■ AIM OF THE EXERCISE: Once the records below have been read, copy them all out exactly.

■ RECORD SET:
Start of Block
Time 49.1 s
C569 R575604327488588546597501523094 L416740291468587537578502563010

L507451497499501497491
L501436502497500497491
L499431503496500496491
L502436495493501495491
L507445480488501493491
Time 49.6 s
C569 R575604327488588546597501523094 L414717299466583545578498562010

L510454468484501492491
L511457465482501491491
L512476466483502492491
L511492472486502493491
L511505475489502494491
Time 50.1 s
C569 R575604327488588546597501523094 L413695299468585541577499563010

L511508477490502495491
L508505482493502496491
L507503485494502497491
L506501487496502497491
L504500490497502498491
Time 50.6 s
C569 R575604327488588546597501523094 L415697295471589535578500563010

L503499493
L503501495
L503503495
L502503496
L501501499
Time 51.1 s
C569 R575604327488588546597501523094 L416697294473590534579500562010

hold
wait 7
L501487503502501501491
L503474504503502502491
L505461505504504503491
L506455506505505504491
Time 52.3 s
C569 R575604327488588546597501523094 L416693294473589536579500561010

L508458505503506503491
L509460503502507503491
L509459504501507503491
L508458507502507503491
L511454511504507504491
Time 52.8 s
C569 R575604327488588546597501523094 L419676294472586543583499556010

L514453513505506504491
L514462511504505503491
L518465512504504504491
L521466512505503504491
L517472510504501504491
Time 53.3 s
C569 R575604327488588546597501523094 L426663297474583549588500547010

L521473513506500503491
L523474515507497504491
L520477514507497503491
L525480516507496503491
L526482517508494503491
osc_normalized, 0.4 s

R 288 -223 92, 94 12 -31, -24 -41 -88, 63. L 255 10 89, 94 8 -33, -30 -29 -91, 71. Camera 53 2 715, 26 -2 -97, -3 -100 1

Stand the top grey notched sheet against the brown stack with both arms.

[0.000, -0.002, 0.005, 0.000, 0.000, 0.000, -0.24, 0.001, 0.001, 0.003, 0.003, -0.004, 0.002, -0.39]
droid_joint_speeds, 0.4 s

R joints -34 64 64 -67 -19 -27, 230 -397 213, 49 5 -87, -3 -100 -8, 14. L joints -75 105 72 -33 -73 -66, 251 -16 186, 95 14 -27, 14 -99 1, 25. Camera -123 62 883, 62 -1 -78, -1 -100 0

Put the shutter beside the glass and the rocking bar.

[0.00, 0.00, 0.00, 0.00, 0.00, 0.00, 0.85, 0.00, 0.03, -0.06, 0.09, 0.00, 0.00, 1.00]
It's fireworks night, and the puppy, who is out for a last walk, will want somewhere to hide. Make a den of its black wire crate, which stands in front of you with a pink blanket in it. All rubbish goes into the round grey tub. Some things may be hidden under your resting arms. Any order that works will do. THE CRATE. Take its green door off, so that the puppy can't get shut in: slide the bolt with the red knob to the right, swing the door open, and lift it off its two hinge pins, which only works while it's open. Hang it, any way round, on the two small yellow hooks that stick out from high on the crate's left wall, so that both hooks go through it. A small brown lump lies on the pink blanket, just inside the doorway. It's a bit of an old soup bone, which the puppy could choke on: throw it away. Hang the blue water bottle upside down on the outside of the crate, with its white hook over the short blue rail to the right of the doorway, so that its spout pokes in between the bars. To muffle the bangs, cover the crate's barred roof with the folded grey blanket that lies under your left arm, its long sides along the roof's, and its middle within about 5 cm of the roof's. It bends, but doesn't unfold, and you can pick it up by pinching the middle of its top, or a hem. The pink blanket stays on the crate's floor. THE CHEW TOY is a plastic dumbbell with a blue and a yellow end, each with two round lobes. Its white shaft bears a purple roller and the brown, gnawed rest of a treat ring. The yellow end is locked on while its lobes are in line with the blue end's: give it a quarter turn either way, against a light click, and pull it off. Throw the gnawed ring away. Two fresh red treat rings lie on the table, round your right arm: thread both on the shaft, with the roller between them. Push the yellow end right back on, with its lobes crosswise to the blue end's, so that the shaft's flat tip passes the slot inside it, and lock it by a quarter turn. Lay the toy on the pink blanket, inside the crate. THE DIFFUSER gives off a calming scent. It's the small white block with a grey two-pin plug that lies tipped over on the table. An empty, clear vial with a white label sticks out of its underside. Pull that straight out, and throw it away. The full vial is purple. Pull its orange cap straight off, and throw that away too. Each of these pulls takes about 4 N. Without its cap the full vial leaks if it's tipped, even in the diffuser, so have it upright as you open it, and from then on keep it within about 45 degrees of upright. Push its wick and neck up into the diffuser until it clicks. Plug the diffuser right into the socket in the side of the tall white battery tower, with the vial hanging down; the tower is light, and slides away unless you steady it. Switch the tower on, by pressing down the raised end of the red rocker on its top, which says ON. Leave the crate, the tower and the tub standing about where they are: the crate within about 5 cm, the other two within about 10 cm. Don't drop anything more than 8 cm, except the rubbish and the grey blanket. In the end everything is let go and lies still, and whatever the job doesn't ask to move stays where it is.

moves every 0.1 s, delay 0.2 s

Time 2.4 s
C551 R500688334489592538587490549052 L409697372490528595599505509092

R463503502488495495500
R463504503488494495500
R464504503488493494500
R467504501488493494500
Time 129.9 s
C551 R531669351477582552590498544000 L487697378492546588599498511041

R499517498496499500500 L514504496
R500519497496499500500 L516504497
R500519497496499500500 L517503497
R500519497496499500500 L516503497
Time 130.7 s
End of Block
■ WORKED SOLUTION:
Time 49.1 s
C569 R575604327488588546597501523094 L416740291468587537578502563010

L507451497499501497491
L501436502497500497491
L499431503496500496491
L502436495493501495491
L507445480488501493491
Time 49.6 s
C569 R575604327488588546597501523094 L414717299466583545578498562010

L510454468484501492491
L511457465482501491491
L512476466483502492491
L511492472486502493491
L511505475489502494491
Time 50.1 s
C569 R575604327488588546597501523094 L413695299468585541577499563010

L511508477490502495491
L508505482493502496491
L507503485494502497491
L506501487496502497491
L504500490497502498491
Time 50.6 s
C569 R575604327488588546597501523094 L415697295471589535578500563010

L503499493
L503501495
L503503495
L502503496
L501501499
Time 51.1 s
C569 R575604327488588546597501523094 L416697294473590534579500562010

hold
wait 7
L501487503502501501491
L503474504503502502491
L505461505504504503491
L506455506505505504491
Time 52.3 s
C569 R575604327488588546597501523094 L416693294473589536579500561010

L508458505503506503491
L509460503502507503491
L509459504501507503491
L508458507502507503491
L511454511504507504491
Time 52.8 s
C569 R575604327488588546597501523094 L419676294472586543583499556010

L514453513505506504491
L514462511504505503491
L518465512504504504491
L521466512505503504491
L517472510504501504491
Time 53.3 s
C569 R575604327488588546597501523094 L426663297474583549588500547010

L521473513506500503491
L523474515507497504491
L520477514507497503491
L525480516507496503491
L526482517508494503491
osc_normalized, 0.4 s

R 288 -223 92, 94 12 -31, -24 -41 -88, 63. L 255 10 89, 94 8 -33, -30 -29 -91, 71. Camera 53 2 715, 26 -2 -97, -3 -100 1

Stand the top grey notched sheet against the brown stack with both arms.

[0.000, -0.002, 0.005, 0.000, 0.000, 0.000, -0.24, 0.001, 0.001, 0.003, 0.003, -0.004, 0.002, -0.39]
droid_joint_speeds, 0.4 s

R joints -34 64 64 -67 -19 -27, 230 -397 213, 49 5 -87, -3 -100 -8, 14. L joints -75 105 72 -33 -73 -66, 251 -16 186, 95 14 -27, 14 -99 1, 25. Camera -123 62 883, 62 -1 -78, -1 -100 0

Put the shutter beside the glass and the rocking bar.

[0.00, 0.00, 0.00, 0.00, 0.00, 0.00, 0.85, 0.00, 0.03, -0.06, 0.09, 0.00, 0.00, 1.00]
It's fireworks night, and the puppy, who is out for a last walk, will want somewhere to hide. Make a den of its black wire crate, which stands in front of you with a pink blanket in it. All rubbish goes into the round grey tub. Some things may be hidden under your resting arms. Any order that works will do. THE CRATE. Take its green door off, so that the puppy can't get shut in: slide the bolt with the red knob to the right, swing the door open, and lift it off its two hinge pins, which only works while it's open. Hang it, any way round, on the two small yellow hooks that stick out from high on the crate's left wall, so that both hooks go through it. A small brown lump lies on the pink blanket, just inside the doorway. It's a bit of an old soup bone, which the puppy could choke on: throw it away. Hang the blue water bottle upside down on the outside of the crate, with its white hook over the short blue rail to the right of the doorway, so that its spout pokes in between the bars. To muffle the bangs, cover the crate's barred roof with the folded grey blanket that lies under your left arm, its long sides along the roof's, and its middle within about 5 cm of the roof's. It bends, but doesn't unfold, and you can pick it up by pinching the middle of its top, or a hem. The pink blanket stays on the crate's floor. THE CHEW TOY is a plastic dumbbell with a blue and a yellow end, each with two round lobes. Its white shaft bears a purple roller and the brown, gnawed rest of a treat ring. The yellow end is locked on while its lobes are in line with the blue end's: give it a quarter turn either way, against a light click, and pull it off. Throw the gnawed ring away. Two fresh red treat rings lie on the table, round your right arm: thread both on the shaft, with the roller between them. Push the yellow end right back on, with its lobes crosswise to the blue end's, so that the shaft's flat tip passes the slot inside it, and lock it by a quarter turn. Lay the toy on the pink blanket, inside the crate. THE DIFFUSER gives off a calming scent. It's the small white block with a grey two-pin plug that lies tipped over on the table. An empty, clear vial with a white label sticks out of its underside. Pull that straight out, and throw it away. The full vial is purple. Pull its orange cap straight off, and throw that away too. Each of these pulls takes about 4 N. Without its cap the full vial leaks if it's tipped, even in the diffuser, so have it upright as you open it, and from then on keep it within about 45 degrees of upright. Push its wick and neck up into the diffuser until it clicks. Plug the diffuser right into the socket in the side of the tall white battery tower, with the vial hanging down; the tower is light, and slides away unless you steady it. Switch the tower on, by pressing down the raised end of the red rocker on its top, which says ON. Leave the crate, the tower and the tub standing about where they are: the crate within about 5 cm, the other two within about 10 cm. Don't drop anything more than 8 cm, except the rubbish and the grey blanket. In the end everything is let go and lies still, and whatever the job doesn't ask to move stays where it is.

moves every 0.1 s, delay 0.2 s

Time 2.4 s
C551 R500688334489592538587490549052 L409697372490528595599505509092

R463503502488495495500
R463504503488494495500
R464504503488493494500
R467504501488493494500
Time 129.9 s
C551 R531669351477582552590498544000 L487697378492546588599498511041

R499517498496499500500 L514504496
R500519497496499500500 L516504497
R500519497496499500500 L517503497
R500519497496499500500 L516503497
Time 130.7 s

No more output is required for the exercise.